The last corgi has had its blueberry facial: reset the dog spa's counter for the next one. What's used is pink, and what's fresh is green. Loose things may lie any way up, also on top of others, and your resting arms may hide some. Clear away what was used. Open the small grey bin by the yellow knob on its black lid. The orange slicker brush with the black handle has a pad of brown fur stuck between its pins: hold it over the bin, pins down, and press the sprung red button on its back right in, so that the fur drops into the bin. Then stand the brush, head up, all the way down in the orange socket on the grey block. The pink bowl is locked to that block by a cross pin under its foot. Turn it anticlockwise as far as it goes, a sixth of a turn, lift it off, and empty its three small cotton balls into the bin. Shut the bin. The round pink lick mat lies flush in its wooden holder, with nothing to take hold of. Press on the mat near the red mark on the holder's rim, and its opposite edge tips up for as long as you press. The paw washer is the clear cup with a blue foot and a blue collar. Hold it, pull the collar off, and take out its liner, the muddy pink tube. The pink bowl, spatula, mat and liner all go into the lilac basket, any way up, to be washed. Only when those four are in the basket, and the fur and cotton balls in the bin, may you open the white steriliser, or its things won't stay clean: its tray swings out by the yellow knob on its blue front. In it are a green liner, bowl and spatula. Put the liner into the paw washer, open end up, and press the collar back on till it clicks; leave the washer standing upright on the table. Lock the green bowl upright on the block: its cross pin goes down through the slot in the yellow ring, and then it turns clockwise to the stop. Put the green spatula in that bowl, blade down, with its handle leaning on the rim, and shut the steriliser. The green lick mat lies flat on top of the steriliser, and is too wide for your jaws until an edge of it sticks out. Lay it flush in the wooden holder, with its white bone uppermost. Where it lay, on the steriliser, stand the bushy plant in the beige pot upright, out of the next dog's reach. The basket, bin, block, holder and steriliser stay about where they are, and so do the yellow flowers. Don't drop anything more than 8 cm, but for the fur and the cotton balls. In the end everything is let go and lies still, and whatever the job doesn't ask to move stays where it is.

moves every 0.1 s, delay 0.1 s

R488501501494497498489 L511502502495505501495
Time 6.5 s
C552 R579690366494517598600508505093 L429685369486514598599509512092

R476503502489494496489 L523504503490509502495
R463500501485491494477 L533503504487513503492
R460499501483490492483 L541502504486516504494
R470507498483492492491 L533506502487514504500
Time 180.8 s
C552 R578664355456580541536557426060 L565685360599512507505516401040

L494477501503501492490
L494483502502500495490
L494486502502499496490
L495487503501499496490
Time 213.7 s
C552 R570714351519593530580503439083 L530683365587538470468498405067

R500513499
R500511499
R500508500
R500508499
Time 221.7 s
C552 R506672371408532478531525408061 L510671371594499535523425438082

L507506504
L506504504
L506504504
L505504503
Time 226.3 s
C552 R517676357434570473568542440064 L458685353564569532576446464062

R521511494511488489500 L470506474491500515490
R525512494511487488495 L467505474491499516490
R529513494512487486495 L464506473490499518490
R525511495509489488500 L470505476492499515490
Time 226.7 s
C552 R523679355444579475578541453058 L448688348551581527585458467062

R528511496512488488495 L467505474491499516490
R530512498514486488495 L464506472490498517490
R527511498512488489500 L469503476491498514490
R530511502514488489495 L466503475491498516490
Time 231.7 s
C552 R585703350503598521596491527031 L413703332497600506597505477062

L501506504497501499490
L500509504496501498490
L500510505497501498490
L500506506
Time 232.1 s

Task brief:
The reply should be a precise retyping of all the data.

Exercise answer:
The last corgi has had its blueberry facial: reset the dog spa's counter for the next one. What's used is pink, and what's fresh is green. Loose things may lie any way up, also on top of others, and your resting arms may hide some. Clear away what was used. Open the small grey bin by the yellow knob on its black lid. The orange slicker brush with the black handle has a pad of brown fur stuck between its pins: hold it over the bin, pins down, and press the sprung red button on its back right in, so that the fur drops into the bin. Then stand the brush, head up, all the way down in the orange socket on the grey block. The pink bowl is locked to that block by a cross pin under its foot. Turn it anticlockwise as far as it goes, a sixth of a turn, lift it off, and empty its three small cotton balls into the bin. Shut the bin. The round pink lick mat lies flush in its wooden holder, with nothing to take hold of. Press on the mat near the red mark on the holder's rim, and its opposite edge tips up for as long as you press. The paw washer is the clear cup with a blue foot and a blue collar. Hold it, pull the collar off, and take out its liner, the muddy pink tube. The pink bowl, spatula, mat and liner all go into the lilac basket, any way up, to be washed. Only when those four are in the basket, and the fur and cotton balls in the bin, may you open the white steriliser, or its things won't stay clean: its tray swings out by the yellow knob on its blue front. In it are a green liner, bowl and spatula. Put the liner into the paw washer, open end up, and press the collar back on till it clicks; leave the washer standing upright on the table. Lock the green bowl upright on the block: its cross pin goes down through the slot in the yellow ring, and then it turns clockwise to the stop. Put the green spatula in that bowl, blade down, with its handle leaning on the rim, and shut the steriliser. The green lick mat lies flat on top of the steriliser, and is too wide for your jaws until an edge of it sticks out. Lay it flush in the wooden holder, with its white bone uppermost. Where it lay, on the steriliser, stand the bushy plant in the beige pot upright, out of the next dog's reach. The basket, bin, block, holder and steriliser stay about where they are, and so do the yellow flowers. Don't drop anything more than 8 cm, but for the fur and the cotton balls. In the end everything is let go and lies still, and whatever the job doesn't ask to move stays where it is.

moves every 0.1 s, delay 0.1 s

R488501501494497498489 L511502502495505501495
Time 6.5 s
C552 R579690366494517598600508505093 L429685369486514598599509512092

R476503502489494496489 L523504503490509502495
R463500501485491494477 L533503504487513503492
R460499501483490492483 L541502504486516504494
R470507498483492492491 L533506502487514504500
Time 180.8 s
C552 R578664355456580541536557426060 L565685360599512507505516401040

L494477501503501492490
L494483502502500495490
L494486502502499496490
L495487503501499496490
Time 213.7 s
C552 R570714351519593530580503439083 L530683365587538470468498405067

R500513499
R500511499
R500508500
R500508499
Time 221.7 s
C552 R506672371408532478531525408061 L510671371594499535523425438082

L507506504
L506504504
L506504504
L505504503
Time 226.3 s
C552 R517676357434570473568542440064 L458685353564569532576446464062

R521511494511488489500 L470506474491500515490
R525512494511487488495 L467505474491499516490
R529513494512487486495 L464506473490499518490
R525511495509489488500 L470505476492499515490
Time 226.7 s
C552 R523679355444579475578541453058 L448688348551581527585458467062

R528511496512488488495 L467505474491499516490
R530512498514486488495 L464506472490498517490
R527511498512488489500 L469503476491498514490
R530511502514488489495 L466503475491498516490
Time 231.7 s
C552 R585703350503598521596491527031 L413703332497600506597505477062

L501506504497501499490
L500509504496501498490
L500510505497501498490
L500506506
Time 232.1 s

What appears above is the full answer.